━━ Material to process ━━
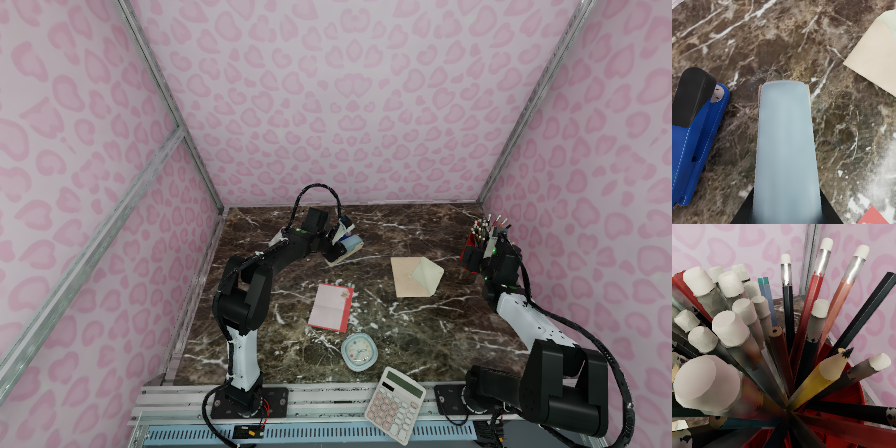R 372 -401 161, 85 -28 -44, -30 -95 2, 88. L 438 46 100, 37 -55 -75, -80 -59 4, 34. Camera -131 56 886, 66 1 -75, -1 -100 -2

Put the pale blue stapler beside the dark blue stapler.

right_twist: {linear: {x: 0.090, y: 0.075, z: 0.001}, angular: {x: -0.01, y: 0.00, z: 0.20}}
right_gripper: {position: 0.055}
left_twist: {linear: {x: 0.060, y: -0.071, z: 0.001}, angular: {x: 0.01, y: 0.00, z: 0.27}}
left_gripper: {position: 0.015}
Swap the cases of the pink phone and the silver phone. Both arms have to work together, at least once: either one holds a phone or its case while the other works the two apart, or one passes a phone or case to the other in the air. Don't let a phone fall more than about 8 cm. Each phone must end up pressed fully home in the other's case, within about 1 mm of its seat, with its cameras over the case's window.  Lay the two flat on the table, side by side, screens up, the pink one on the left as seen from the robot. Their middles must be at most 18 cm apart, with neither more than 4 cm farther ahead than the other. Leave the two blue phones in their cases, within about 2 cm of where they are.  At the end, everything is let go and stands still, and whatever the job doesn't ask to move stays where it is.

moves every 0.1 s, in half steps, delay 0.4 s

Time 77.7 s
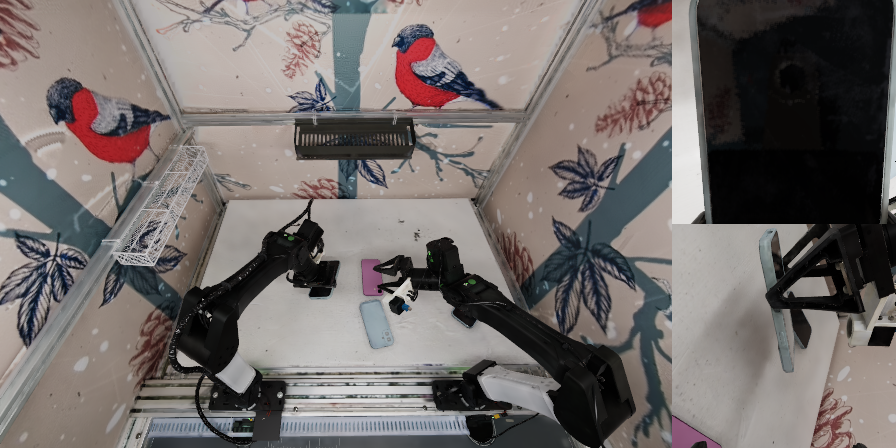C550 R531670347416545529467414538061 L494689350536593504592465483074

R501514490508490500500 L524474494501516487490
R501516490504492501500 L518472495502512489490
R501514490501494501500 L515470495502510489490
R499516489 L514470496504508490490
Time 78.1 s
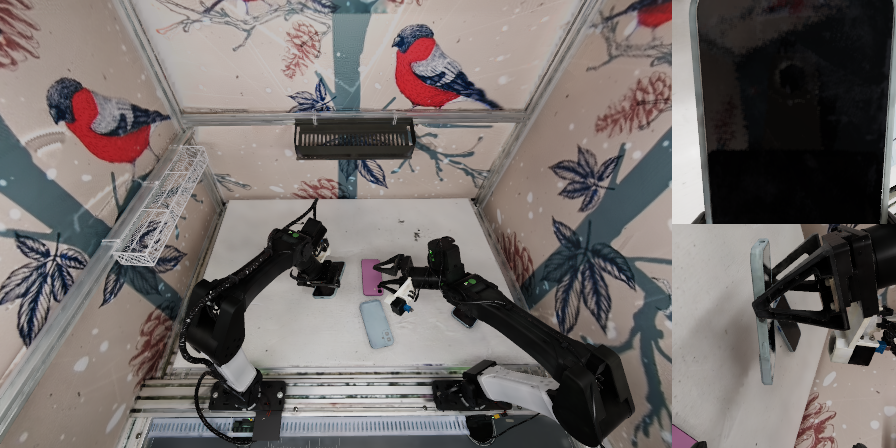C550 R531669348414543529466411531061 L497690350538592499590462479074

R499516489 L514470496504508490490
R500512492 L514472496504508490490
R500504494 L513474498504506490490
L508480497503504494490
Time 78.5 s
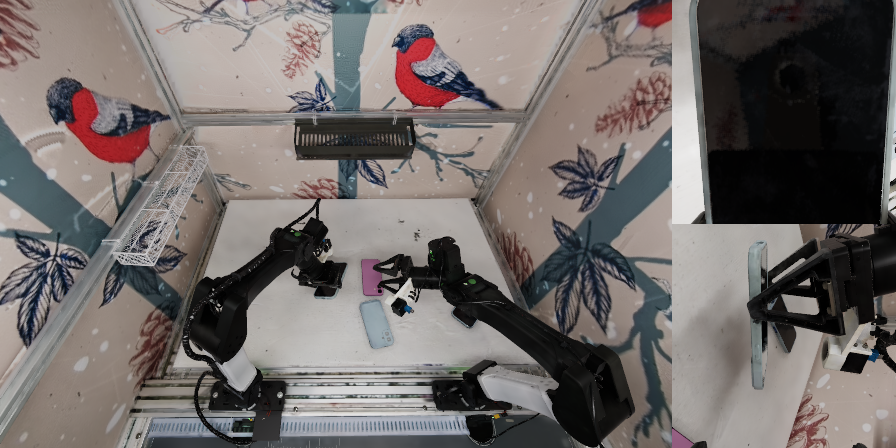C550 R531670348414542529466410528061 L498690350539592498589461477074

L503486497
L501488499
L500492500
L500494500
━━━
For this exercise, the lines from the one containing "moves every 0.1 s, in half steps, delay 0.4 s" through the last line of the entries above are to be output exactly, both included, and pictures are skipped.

moves every 0.1 s, in half steps, delay 0.4 s

Time 77.7 s
C550 R531670347416545529467414538061 L494689350536593504592465483074

R501514490508490500500 L524474494501516487490
R501516490504492501500 L518472495502512489490
R501514490501494501500 L515470495502510489490
R499516489 L514470496504508490490
Time 78.1 s
C550 R531669348414543529466411531061 L497690350538592499590462479074

R499516489 L514470496504508490490
R500512492 L514472496504508490490
R500504494 L513474498504506490490
L508480497503504494490
Time 78.5 s
C550 R531670348414542529466410528061 L498690350539592498589461477074

L503486497
L501488499
L500492500
L500494500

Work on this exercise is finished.